新时代的气象为情义书写提供了充沛的资源,也带来了特殊的话语表达可能。网络数字技术的兴起,猛烈地冲击着原有的社会关系模式,人际交往摆脱了特定时间和空间的限制,交往者也不必再表现出具体而统一的整体身份。智能手机的网络终端会根据个人的阅读习惯提供相应的主题信息,人的认知和认同都可能陷入固化的自我循环,这仅仅是网络带来的诸多无法察觉的重大变化之一。
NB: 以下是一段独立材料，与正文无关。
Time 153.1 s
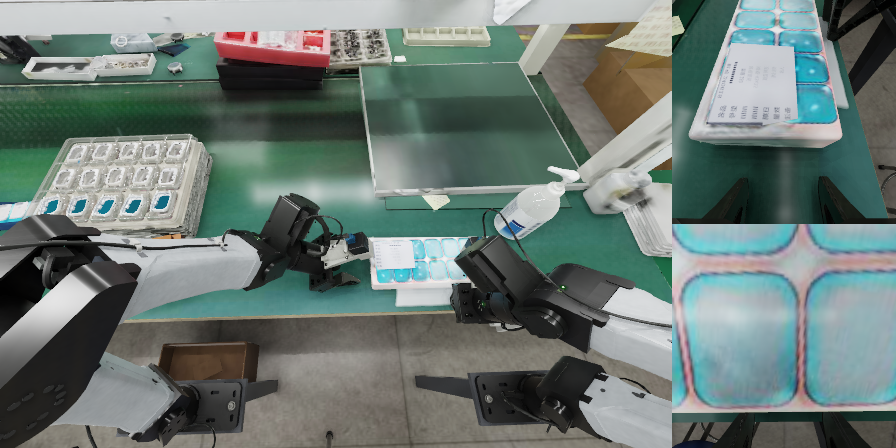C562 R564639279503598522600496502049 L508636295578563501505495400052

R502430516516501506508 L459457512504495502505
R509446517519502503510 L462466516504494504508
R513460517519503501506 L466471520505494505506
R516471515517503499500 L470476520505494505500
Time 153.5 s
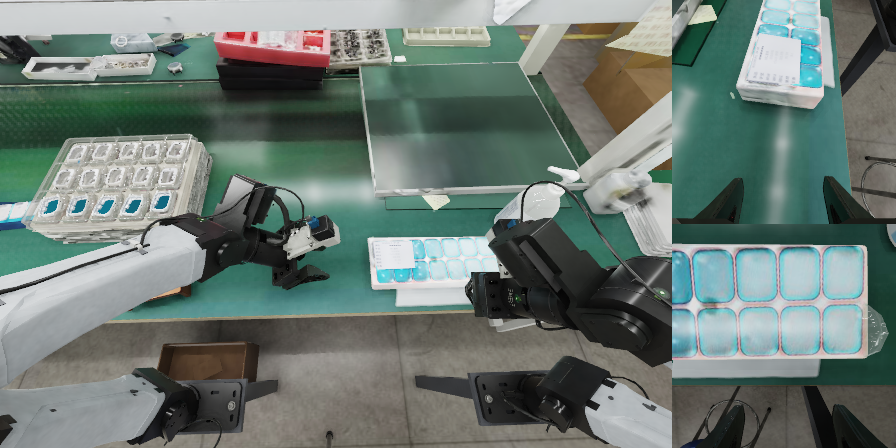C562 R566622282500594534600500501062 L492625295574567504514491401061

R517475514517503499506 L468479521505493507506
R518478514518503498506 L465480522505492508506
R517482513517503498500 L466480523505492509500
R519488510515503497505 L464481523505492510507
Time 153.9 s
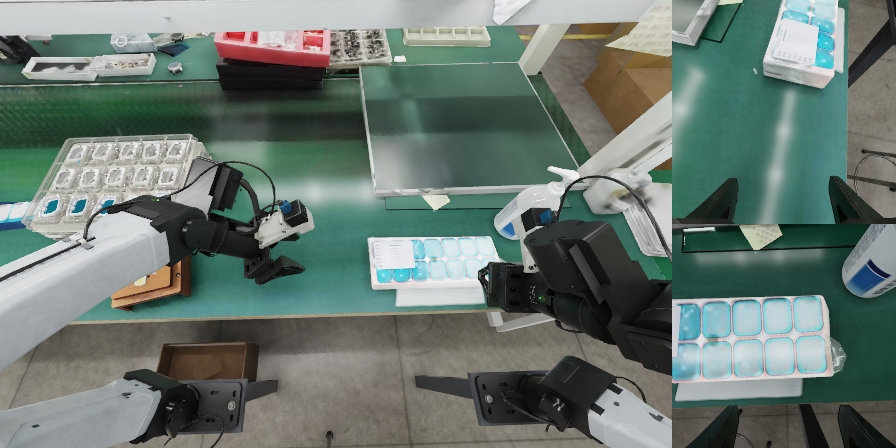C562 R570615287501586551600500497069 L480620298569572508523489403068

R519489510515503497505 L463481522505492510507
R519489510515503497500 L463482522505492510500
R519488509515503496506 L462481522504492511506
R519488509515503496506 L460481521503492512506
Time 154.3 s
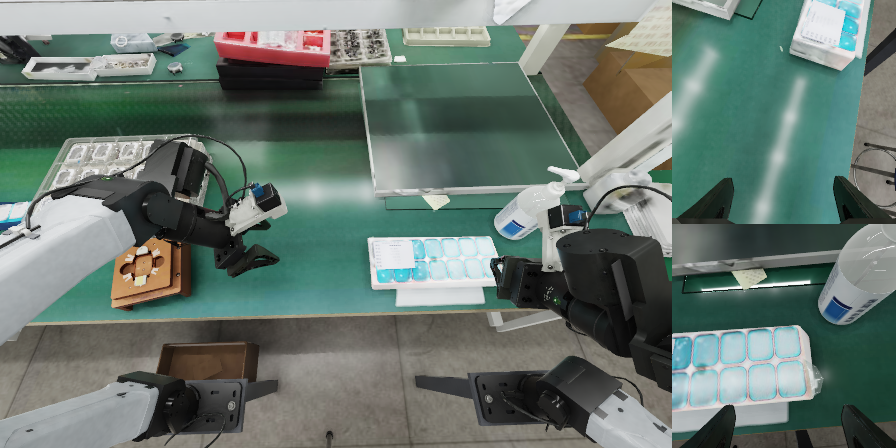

社会现实的地震波迟早会传导到文学领域。作为依靠网络数字技术改变传统文学话语方式、传播方式、接受方式的巨大能量体,网络文学理直气壮地要求文学知识体系必须给自己腾出足够的空间。文学的审美机制和生产方式都已改变,网络话语方式能否塑造某些崭新的情义认同?由网络文学的读者转变为粉丝是否隐藏了一种新型的情义关系?流行于网络的科幻小说、玄幻小说、穿越小说、架空小说、末日小说是否提供了新的情义想象?网络的话语表达方式在多大程度能启示社会、介入时代的精神状况?或许传统的严肃文学仍有底气保留对许多网络小说的蔑视:那些依靠奇迹和偶然来安抚欲望冲动的网络文字,你们的现实感在哪里?逻辑性在哪里?如何与历史对接?如何与崇高对话?你们只有满足,没有感动。然而,考虑到网络数字技术的历史如此短暂,似乎不应对它掉以轻心。稍微放宽视野,《西部世界》《黑镜》这样以数字虚拟技术为内容的作品已经提醒大众,或许两三年之后,人和智能机器人之间的情义、虚拟环境中共同参与者之间的情义、智能机器人之间的情义,都可能成为现实坚硬的一部分。

情义与人内心的情感需求息息相关,这决定了它稳定地占有文学一席的分量;情义又总是与时代发生或隐或现的关联,这塑造了它丰富生动的美学面目。焦点或许在于,怎样将稳定的情感需求与深刻的现实认知融为一体,见证历史、铭刻时代。